BANDA ACEH-  Aktivis anti korupsi mengharapkan pelapor kasus penyeludupan uang di Dispora ini melapor secara resmi kepada tim penyidik. Hal ini dikatakan Alfian, koordinator Masyarakat Transparansi Aceh ( MaTA), Selasa, 13 Oktober 2015.

“Pertama kali kita berharap informasi dari orang dalam ini, jika benar, orang dalam tersebut memberikan laporan resmi ke tim penyidik. Pelapor ini tentunya akan dilindungi. Sekarang masalahnya orang pelapornya tidak mau terbuka. Jika ada orang yang melaporkan kami akan melindungi identitas pelapor,” kata Alfian saat dihubungi portalsatu.com siang tadi.
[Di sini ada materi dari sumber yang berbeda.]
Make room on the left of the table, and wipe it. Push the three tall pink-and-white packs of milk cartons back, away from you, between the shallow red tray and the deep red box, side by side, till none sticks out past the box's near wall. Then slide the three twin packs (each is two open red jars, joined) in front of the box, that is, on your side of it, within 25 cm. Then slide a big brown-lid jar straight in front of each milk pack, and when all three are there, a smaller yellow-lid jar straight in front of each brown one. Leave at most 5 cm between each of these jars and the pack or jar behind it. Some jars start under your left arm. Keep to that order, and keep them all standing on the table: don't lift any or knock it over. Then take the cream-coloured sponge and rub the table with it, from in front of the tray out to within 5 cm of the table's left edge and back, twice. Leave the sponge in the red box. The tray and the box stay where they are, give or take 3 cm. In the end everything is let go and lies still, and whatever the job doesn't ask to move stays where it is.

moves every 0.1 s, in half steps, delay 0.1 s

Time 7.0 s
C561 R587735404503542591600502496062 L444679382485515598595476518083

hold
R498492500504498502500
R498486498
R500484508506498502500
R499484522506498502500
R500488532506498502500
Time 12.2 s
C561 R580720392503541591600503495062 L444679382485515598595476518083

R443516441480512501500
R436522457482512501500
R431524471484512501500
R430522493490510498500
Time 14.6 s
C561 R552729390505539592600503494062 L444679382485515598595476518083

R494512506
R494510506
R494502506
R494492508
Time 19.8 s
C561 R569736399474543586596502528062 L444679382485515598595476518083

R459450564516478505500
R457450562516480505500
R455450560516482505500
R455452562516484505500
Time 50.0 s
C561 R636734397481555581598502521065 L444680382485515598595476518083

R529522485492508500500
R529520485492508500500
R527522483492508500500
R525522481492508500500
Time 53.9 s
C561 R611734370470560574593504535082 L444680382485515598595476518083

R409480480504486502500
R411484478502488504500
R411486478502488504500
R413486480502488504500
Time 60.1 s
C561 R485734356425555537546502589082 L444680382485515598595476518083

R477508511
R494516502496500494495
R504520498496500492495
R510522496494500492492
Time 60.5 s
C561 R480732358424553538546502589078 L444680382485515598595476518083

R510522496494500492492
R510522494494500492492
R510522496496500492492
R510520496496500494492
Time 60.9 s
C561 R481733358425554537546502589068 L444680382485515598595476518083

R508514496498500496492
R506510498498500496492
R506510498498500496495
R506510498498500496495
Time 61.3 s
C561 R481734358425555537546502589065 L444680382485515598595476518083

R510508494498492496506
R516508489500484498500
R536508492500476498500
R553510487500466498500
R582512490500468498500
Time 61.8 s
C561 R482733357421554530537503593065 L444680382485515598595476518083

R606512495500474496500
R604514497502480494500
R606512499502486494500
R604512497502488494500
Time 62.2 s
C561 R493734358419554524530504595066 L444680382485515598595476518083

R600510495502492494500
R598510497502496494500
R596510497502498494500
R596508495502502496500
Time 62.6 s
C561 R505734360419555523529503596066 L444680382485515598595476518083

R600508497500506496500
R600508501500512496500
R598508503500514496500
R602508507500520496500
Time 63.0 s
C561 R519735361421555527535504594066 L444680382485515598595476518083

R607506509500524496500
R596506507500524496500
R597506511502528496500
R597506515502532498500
Kata dia, pihaknya belum bisa menindaklanjuti karena belum tahu siapa yang harus untuk dikoordinasi terkait hal ini. Jika memang benar, menurut Alfian, kasus ini termasuk kejahatan kemanusiaan korupsi.

“Kita amati selama ini, jika dilihat dari sistem tata kelola manajemen di Pemerintah Aceh sangat longgar dan sangat rawan. Potensi ini bisa saja terjadi, apalagi persolan jabatan ini bukan sistem audiensi tetapi model tunjuk-tunjuk, ini sangat kelihatan,” ujarnya.

Namun penegak hukum, menurutnya, belum bisa menindaklanjuti juga terkait kasus ini karena tidak tahu harus konfirmasi kemana karena harus ada pembuktian.

“Kita meyakini tentunya ini orang dalam tahu. Maka dari itu kita berharap bagi yang mengetahui soal ini, mereka mau melaporkan ke penyidik dan identitas pelapor wajib dilindungi, jika ini benar,” ujar Alfian. [] (mal)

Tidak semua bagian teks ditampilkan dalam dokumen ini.